Но чтобы от страхов перейти к агрессии, нужно было совершить качественный скачок — из опасения перед международными осложнениями и чешским вооруженным сопротивлением подобной агрессии. Решение должно было принять советское Политбюро, и прежде всего пятеро его ключевых членов — Генеральный секретарь Леонид Брежнев, Председатель Совета Министров Косыгин, Председатель Президиума Верховного Совета Николай Подгорный, главный идеолог Михаил Суслов и Шелест. Поначалу в ядре партии произошел раскол по вопросу, какой именно курс действий следует избрать. Косыгин и, как ни странно, бескомпромиссный Суслов настаивали на осмотрительности. Шелест же был сильным и, вероятно, первым сторонником вооруженной интервенции. Брежнев колебался.
В результате влияние на окончательное решение оказала информация, поступавшая в Политбюро из КГБ и ГРУ. Причем имеются признаки, что сведения, которыми располагали верховные стратеги, были далеко не объективны. После восхождения Дубчека к власти регулярность операций КГБ и ГРУ в Чехословакии снизилась в результате увольнения от 80 до 100 агентов КГБ, служивших в чешском Министерстве внутренних дел. Сотрудники ГРУ в чешской армии тоже были уволены.
В отсутствие этих источников советское руководство и спецслужбы полагались лишь на тревожные донесения, поступавшие от вождей Восточной Германии и Польши — Вальтера Ульбрихта и Владислава Гомулки; несомненно, из-за нехватки информации этим донесениям придавали куда большее значение, нежели они того заслуживали. Кроме того, пессимистические донесения слала чешская антиреформистская коалиция.

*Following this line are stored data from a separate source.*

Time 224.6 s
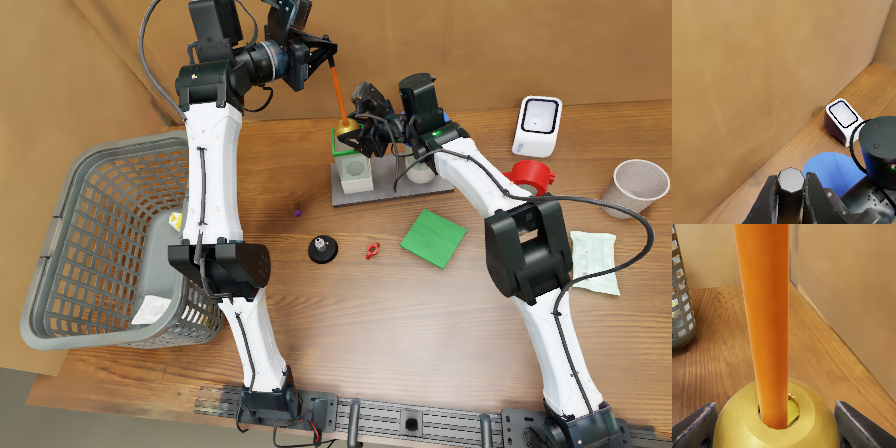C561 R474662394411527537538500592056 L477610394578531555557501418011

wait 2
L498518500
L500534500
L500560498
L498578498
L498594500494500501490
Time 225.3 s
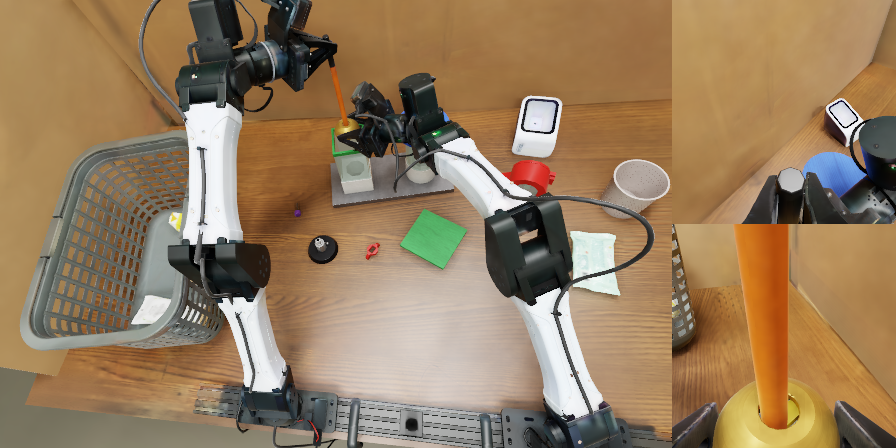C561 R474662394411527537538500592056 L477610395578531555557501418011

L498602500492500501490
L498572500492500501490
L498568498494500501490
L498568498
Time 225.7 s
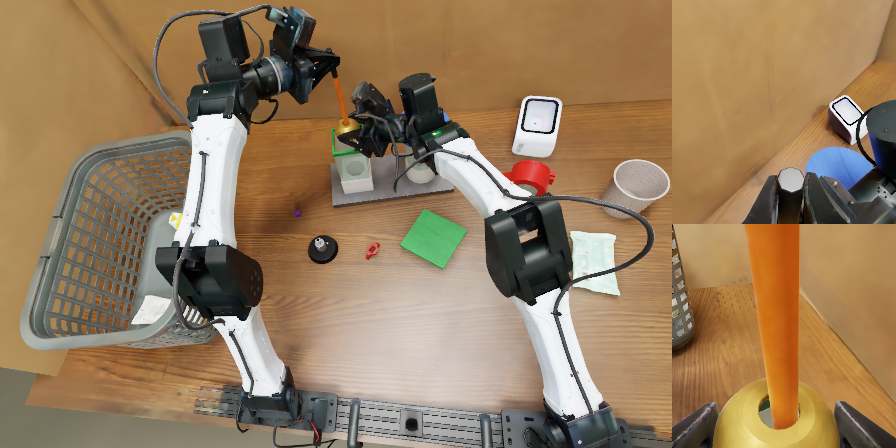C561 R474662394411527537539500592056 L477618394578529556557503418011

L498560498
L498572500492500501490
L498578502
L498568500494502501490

Поскольку многие из обычных каналов информации были перекрыты, советское руководство решило приостановить действие правила, возбранявшего шпионаж КГБ в восточноевропейских странах-сателлитах. Главный советник КГБ в Праге генерал Котов получил от начальника госбезопасности копии личных дел всех офицеров госбезопасности. Заместитель министра внутренних дел Вильям Сальговик был завербован КГБ. Еще один агент КГБ в Министерстве внутренних дел дал КГБ возможность прослушивать телефонные разговоры министерства. КГБ установил подслушивающие устройства в домах лидеров реформации. Изрядная часть полученных сведений была использована после вторжения при аресте офицеров госбезопасности и прочих лиц, сохранивших верность реформистскому режиму.
КГБ также приказал тридцати нелегалам, действовавшим на Западе, отправиться в Чехословакию под видом туристов. Руководство комитета полагало, что чешские контрреволюционеры будут более откровенно излагать свои тайные планы в разговоре с индивидуумами, каковых считают представителями Запада, чем в разговорах с восточноевропейцами. Тем временем 8-е управление КГБ расшифровывало огромные объемы чехословацкой дипломатической корреспонденции.

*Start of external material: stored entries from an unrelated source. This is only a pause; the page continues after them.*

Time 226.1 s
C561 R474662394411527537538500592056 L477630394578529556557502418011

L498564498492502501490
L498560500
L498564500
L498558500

Донесения, поступавшие от различных групп агентурных источников и руководства КГБ и ГРУ, делали упор на опасном курсе событий в Чехословакии. Тревожные донесения прибыли в виде подготовленного КГБ прогноза результатов съезда чехословацкой партии и меморандума двух ключевых антиреформистов — А. Индры и Д. Кольдера. Судя по всему, они поступили в Центральный Комитет 13–15 августа и были переданы в Политбюро как срочный материал. Бесспорно, сторонники военного вторжения использовали подобные донесения, чтобы укрепить свои позиции. В частности, анализ КГБ состава делегаций на 14-м Внеочередном съезде партии, а также донесения, переданные ведущими ортодоксальными чешскими коммунистами, поддерживали точку зрения советских агрессоров, что съезд приведет к поражению сторонников Советского Союза в Чехословакии.

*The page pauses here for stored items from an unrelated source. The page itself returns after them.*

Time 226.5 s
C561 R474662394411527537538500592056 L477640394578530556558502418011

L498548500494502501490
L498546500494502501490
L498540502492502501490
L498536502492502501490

В то же самое время штаб-квартира КГБ отвергала любые данные, противоречившие теории заговора, — например, переданные 34-летним Олегом Даниловичем Калугиным из Вашингтона, где тот был главой политической разведки. Калугин сообщал, что получил "абсолютно надежные документы", утверждавшие, что за политическими событиями в Чехословакии не стояло ни ЦРУ, ни какое-либо другое ведомство США. Вместо этого Калугин докладывал Центру, что Пражская весна изумила Вашингтон. По словам Калугина, по возвращении в Москву он обнаружил, что КГБ приказал, чтобы "мои послания уничтожили, не показав никому".
Вместо этого читателям донесений в КГБ сообщали о силе чехословацкой партии и что рабочий класс поддержит замену Дубчека и реформаторов. Председатель КГБ Юрий Андропов предупреждал о существовании крупномасштабного западного заговора с целью подорвать контроль коммунистической партии над чехословацкой госбезопасностью.